The Social Services Fair is a good example of why people watch the coalition calendar closely. It pulled in longtime residents, newcomers, families, children and seniors, which is the kind of broad reach that gives these events real civic value. In a county where information can be scattered, one strong gathering point can do the work of several separate notices.

Holiday-weekend logistics that affect daily life
The Pahrump Community Swimming Pool adds a more immediate layer to the schedule. The 6-lane, 25-yard outdoor pool at 150 N. Highway 160 opened for a Memorial Day weekend soft launch with open swim only from noon to 6 p.m., and daily summer hours then began the following Monday. For families, lap swimmers and anyone looking for relief from the heat, that kind of detail is the difference between a plan and a missed opportunity.
The Town of Pahrump also set up the Pahrump Fireworks Safety Site for Memorial Day weekend at 3770 Fox Ave., at the corner of Fox Avenue and Gamebird Road. Hours were 7 p.m. to 11 p.m. each night, weather permitting. In practical terms, that is one of the county’s clearest public-safety listings, giving residents a designated place for holiday preparations instead of leaving them to improvise.
Tonopah still claims a place on the county calendar
The roundup does not stop at Pahrump. Tonopah’s Jim Butler Days remains a major draw, and its 55th annual celebration leans directly into the town’s silver-rush identity. The festival commemorates the 1900 discovery that helped make Tonopah a mining boomtown, and it brings hundreds of visitors into the parade and festival area over Memorial Day weekend.

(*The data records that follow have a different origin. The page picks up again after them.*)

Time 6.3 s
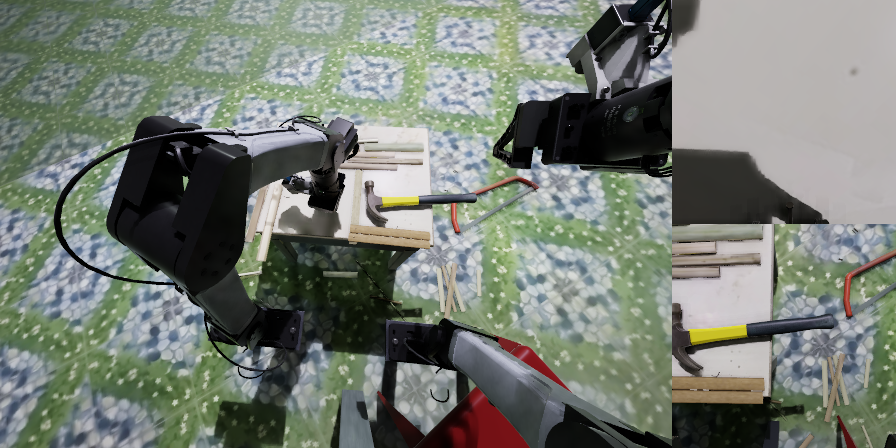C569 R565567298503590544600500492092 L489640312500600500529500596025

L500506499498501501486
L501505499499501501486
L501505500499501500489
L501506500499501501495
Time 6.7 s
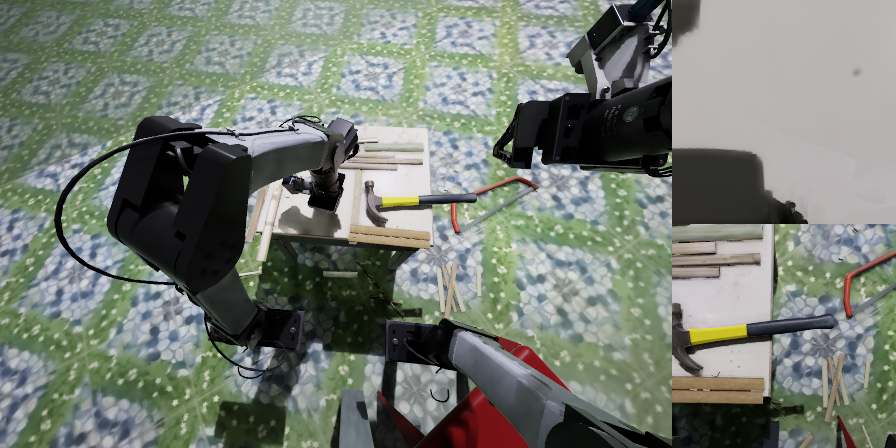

That historical thread still gives the event its power. Jim Butler Days is not just a small-town party; it is a public reminder of how Tonopah’s identity was built and why the town continues to mark that legacy year after year. For anyone tracking countywide events, it is one of the few gatherings that combines heritage, tourism and local visibility in a single weekend.
Entertainment with a direct local payoff
The Nevada Silver Tappers’ annual USO Benefit Show at the Saddle West Showroom also deserves attention because the entertainment serves a specific charitable purpose. The troupe stages two benefit shows each year for local causes, and recent beneficiaries have included American Legion Post #22 and the Veterans of Foreign Wars Post #10054 Veterans’ Food Bank. That makes the show more than a performance date, it is a fundraising channel tied to veteran support in Pahrump.

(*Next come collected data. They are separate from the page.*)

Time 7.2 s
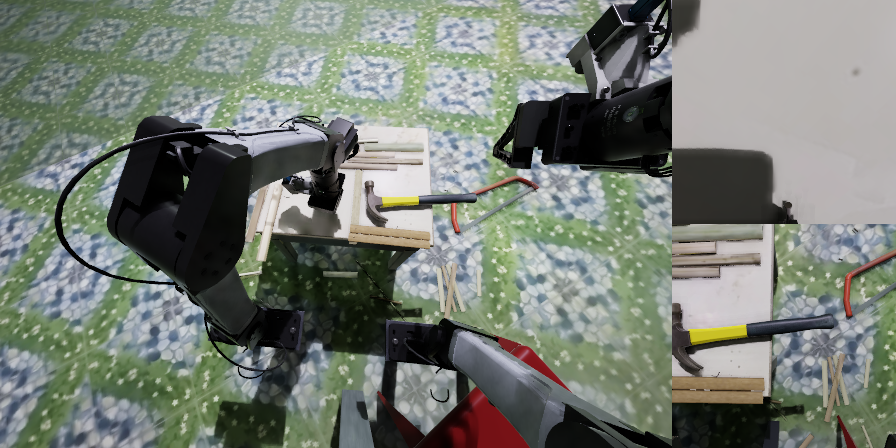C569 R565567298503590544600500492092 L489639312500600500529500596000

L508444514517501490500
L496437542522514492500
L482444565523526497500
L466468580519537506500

Taken together, the fair, the pool, the fireworks site, the senior-center routines, the choir practice and Tonopah’s festival show how Nye County actually functions from one week to the next. The strongest events are the ones that send people somewhere useful, whether that means meeting a business owner, getting exercise, hearing music, supporting veterans or finding a family outing close to home.
This article was produced by Prism’s automated news system from verified source data, official records, and press releases, then run through automated quality and moderation checks before publishing. The system is built and supervised by the people who set the standards it runs under. Read our full AI policy.
Did this article answer your question?